Le Monde de l'Education, 6/01
Une classe d'enfants de 11 ans avait envoyé une lettre de félicitations à George W Bush pour son investiture à la Présidence des Etats-Unis. Les élèves issus du très britannique Lancashire ne sont toujours pas revenus de la réponse du locataire de la Maison Blanche. «En tant que jeunes Américains, vous avez une responsabilité importante, qui est de devenir de bons citoyens. J'espère que vous continuerez à apprendre d'autres choses sur votre merveilleux pays». Les jeunes en ont conclu que W devait retourner à l'école.
Le Soir, 22/6/01
On estime que 400.000 enfants Roumains ne peuvent aller à l'école parce qu'ils sont obligés de travailler pour survivre. Cela représente 30% des jeunes en âge de scolarité. Depuis la restauration du capitalisme, le taux d'analphabétisme n'a cessé d'augmenter, pour atteindre désormais les 5%. Que font donc tous les généreux politiciens belges, qui s'étaient lancé, jadis, dans la campagne «Villages Roumains»?

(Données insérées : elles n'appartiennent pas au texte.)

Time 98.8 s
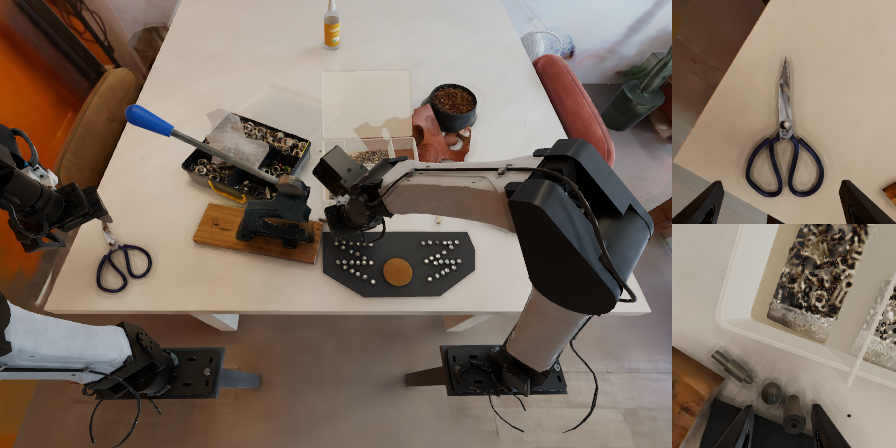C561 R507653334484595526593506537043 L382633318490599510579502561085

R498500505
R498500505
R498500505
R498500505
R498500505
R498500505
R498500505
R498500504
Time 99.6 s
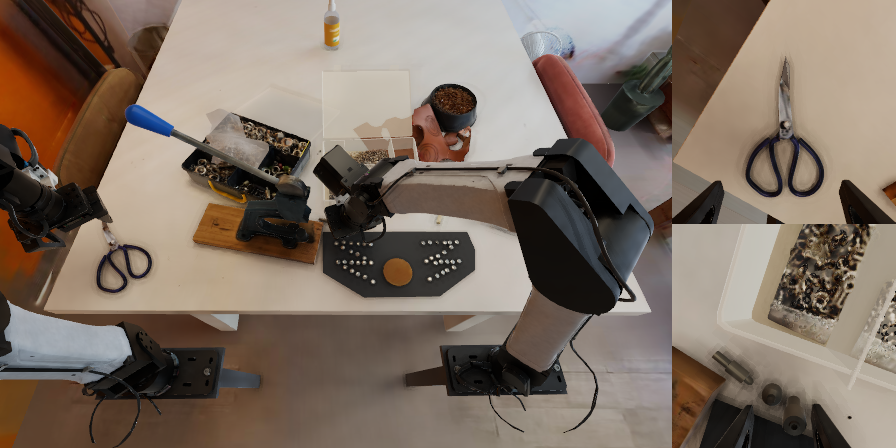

Global Campaign Against Child Labour
23 rhétos de l'ITHCF Gembloux ont participé à un mois de chantier interculturel à Cuba. Ils en sont revenus avec des impressions fortes et quelques-unes de leurs idées reçues ont été fortement ébranlées. «Les Cubains connaissent parfaitement l'histoire de leur pays et du Che. L'école obligatoire pour tous développe beaucoup les côtés artistiques: théâtre, danse, chant, musique, sport, Bien sûr, la vie est très différente: les gens ne possèdent pas d'aussi jolies maisons ou voitures qu'ici, leurs vêtements ne sont pas de marques, ils ne mangent pas de viande autant de fois que nous, () mais qu'est-ce qu'ils sont heureux, chaleureux, généreux, souriants () Prenons exemple, c'est peut-être ça être civilisé!» écrivent-ils.
Contre Pied, 2/01
NDLR: il s'agit d'ailleurs d'un des derniers numéros de cette revue trimestrielle destinée aux écoles secondaires francophones. Le Ministre Hazette (PRL) vient en effet de décider de lui supprimer les subsides. Il n'y a, évidemment, aucun lien entre ce qui précède et la décision du Ministre
A l'Université de Liège, chaque nouvel inscrit en 1ère candidature pourra acquérir un ordinateur portable d'une valeur de 80.000 FB pour la somme de 55.000 FB. Avec possibilités de financement avantageuses en 3 ou 4 ans. L'Ulg a aussi négocié un accès avantageux à internet. Il s'agit d'un investissement de plus de 20 millions de FB.
Le Soir, 22/6/01
Les élèves de deux écoles pilotes de Bruxelles et Tournai peuvent désormais passer virtuellement par Dexia pour effectuer leurs menues dépenses. Ils peuvent en effet utiliser un système de paiement par carte surnommé Portos (équivalent du système Proton pour les adultes). Différents problèmes pratiques liés au ramassage de l'argent étant résolus, le système semble sympathique à première vue. Mais à y regarder de plus près, on constate qu'il est coûteux: 640.000FB d'investissements pour une école. Investissement vite récupéré en temps et en personnel, tempère aussitôt un responsable de l'école. L'école répercute aussi une partie des coûts sur les élèves. Qu'en sera-t-il dans les milieux moins favorisés ? Par ailleurs, Dexia ne cache pas son objectif de fidéliser une clientèle (plus les écoles que les élèves, assure-t-il). Luc Joossens, du Crioc, estime que ce n'est pas le rôle d'une école de fournir des clients aux banques. Il ajoute:«Sachant que toutes les écoles ont des problèmes budgétaires, que fera-t-on si IBM propose d'installer des ordinateurs pour les élèves ou si Mc Donald's offre de leur fournir des repas?»